Hello, I have to build a datawarehouse and an ODS with xml files as input source. I have the xsd file for the xml files. But I have a problem, all xml files have differents structures. They share the same set of tags but some xml have more tags and some have less tags and in a different order. I ll get an export file each week with a set of this xml file. How to parse them? (It is possible? (because each xml change order) For instance: First xml file: <student> <name>Paul</name> </student> <college>Mineapolis</college> Second file: <student> <name>Paul</name> <age>17</age> </student> Thank you for your help.
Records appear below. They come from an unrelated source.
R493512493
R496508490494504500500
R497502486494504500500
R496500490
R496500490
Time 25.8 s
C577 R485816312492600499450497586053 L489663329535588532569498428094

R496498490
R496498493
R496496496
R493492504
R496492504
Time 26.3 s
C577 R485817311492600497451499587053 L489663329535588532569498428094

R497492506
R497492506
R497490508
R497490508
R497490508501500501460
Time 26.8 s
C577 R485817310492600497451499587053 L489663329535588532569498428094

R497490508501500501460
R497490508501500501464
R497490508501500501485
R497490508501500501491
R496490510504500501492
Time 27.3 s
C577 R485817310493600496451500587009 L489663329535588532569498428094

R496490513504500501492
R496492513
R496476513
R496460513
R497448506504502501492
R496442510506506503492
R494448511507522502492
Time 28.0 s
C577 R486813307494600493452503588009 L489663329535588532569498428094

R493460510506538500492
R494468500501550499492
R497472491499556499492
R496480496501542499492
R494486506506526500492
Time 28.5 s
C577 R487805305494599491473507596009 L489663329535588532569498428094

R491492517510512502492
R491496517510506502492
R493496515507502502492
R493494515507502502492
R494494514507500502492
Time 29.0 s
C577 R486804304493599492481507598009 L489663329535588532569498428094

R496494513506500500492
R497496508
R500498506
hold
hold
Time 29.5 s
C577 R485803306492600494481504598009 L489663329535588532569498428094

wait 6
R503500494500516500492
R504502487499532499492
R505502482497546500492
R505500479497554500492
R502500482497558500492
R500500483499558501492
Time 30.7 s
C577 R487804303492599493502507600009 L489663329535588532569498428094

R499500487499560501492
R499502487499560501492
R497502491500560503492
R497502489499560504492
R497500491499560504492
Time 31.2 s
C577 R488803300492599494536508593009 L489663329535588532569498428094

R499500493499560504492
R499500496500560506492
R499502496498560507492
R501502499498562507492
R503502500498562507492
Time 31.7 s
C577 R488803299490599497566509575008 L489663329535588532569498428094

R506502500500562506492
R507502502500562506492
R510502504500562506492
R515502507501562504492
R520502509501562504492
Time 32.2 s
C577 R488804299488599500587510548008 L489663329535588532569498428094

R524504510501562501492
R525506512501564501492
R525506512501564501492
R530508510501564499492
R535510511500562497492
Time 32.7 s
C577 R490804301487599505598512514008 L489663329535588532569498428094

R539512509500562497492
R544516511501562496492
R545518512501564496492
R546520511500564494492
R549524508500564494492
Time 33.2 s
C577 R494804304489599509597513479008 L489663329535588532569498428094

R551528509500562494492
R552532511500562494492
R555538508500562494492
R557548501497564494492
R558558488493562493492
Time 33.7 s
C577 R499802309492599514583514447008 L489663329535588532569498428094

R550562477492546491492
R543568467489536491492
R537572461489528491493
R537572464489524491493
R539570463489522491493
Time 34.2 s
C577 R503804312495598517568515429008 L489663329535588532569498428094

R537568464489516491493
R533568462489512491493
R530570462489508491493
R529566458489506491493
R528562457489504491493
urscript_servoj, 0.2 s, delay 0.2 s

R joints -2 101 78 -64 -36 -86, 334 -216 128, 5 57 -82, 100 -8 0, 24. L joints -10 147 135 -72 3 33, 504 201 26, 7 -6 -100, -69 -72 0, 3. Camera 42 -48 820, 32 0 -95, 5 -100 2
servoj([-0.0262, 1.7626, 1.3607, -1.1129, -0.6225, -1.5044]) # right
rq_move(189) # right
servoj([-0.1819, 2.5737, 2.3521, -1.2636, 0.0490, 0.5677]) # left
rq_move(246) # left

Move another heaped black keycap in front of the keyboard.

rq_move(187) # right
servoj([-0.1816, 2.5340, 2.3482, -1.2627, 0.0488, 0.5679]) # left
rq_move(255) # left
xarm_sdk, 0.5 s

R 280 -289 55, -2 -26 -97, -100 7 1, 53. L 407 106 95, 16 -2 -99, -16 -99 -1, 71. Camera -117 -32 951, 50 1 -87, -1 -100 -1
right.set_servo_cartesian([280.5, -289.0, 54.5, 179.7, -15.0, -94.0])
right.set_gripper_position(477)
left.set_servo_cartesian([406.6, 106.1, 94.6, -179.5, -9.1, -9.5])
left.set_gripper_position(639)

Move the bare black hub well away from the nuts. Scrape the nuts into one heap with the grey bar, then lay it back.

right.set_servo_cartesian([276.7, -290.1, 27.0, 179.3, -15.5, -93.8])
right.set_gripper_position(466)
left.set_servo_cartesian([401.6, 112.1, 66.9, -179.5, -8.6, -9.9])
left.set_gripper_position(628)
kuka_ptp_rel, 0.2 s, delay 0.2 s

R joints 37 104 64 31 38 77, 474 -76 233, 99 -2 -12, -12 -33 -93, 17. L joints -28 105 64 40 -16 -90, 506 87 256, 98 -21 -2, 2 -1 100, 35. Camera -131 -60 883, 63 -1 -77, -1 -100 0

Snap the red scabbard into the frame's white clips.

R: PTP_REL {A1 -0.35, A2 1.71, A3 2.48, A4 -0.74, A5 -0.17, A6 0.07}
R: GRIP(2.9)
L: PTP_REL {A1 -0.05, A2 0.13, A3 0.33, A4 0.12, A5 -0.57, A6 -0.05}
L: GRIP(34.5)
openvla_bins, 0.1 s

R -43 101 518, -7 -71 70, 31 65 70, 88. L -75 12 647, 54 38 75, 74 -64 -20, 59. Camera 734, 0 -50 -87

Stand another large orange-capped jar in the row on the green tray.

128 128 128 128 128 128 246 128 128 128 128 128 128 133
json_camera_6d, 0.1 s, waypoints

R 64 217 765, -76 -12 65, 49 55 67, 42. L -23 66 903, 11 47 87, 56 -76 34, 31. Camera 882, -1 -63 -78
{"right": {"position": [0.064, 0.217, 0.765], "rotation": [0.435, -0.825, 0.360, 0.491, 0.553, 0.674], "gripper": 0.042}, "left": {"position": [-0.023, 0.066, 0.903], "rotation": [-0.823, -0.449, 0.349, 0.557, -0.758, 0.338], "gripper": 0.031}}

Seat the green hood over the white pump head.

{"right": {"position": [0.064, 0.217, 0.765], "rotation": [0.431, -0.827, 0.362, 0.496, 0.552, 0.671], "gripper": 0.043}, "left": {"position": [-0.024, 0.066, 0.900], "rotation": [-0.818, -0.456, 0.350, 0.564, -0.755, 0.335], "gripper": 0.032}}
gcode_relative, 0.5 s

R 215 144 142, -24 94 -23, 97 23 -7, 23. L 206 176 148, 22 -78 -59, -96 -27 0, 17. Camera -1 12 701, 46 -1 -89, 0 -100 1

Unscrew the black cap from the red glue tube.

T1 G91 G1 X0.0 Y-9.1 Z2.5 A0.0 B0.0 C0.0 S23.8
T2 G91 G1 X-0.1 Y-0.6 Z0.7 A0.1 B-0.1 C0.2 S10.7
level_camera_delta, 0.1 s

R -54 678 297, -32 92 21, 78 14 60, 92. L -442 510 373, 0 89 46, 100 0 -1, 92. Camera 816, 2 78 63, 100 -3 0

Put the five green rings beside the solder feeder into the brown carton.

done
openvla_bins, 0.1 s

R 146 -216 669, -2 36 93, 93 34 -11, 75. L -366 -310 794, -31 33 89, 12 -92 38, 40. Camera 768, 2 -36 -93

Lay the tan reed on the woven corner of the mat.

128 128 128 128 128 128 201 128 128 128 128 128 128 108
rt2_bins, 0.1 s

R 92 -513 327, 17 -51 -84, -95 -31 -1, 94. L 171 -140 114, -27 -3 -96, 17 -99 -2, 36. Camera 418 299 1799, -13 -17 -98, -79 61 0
You can do this with tExtractXMLField components (https://help.talend.com/search/all?query=tExtractXMLField&content-lang=en) and a bit of XPATH knowledge. There is absolutely no requirement for all tags to be present and all you would have to do is ensure that you have covered every permutation of potential structures (...it sounds like the structure will be pretty consistent, just missing tags on different files). The complicated bit comes with loops and complex structures. If you think (as a rule of thumb) that you will need a tExtractXMLField component for every loop/complex structure type and ensure that the structure is pass out of one tExtractXMLField component as a Node to the next tExtractXMLField component, you should be able to work your way through this. It won't be easy the first time you do it, but you will learn a lot doing it.
I see. I hadn't thought of that. But now that I have, you could use a tfileInputRaw and read the data in as a String, then use a tConvertType to convert the String to a Document. Then you will have your XML Document inside the job and you can use the method it described above to get useful data from it.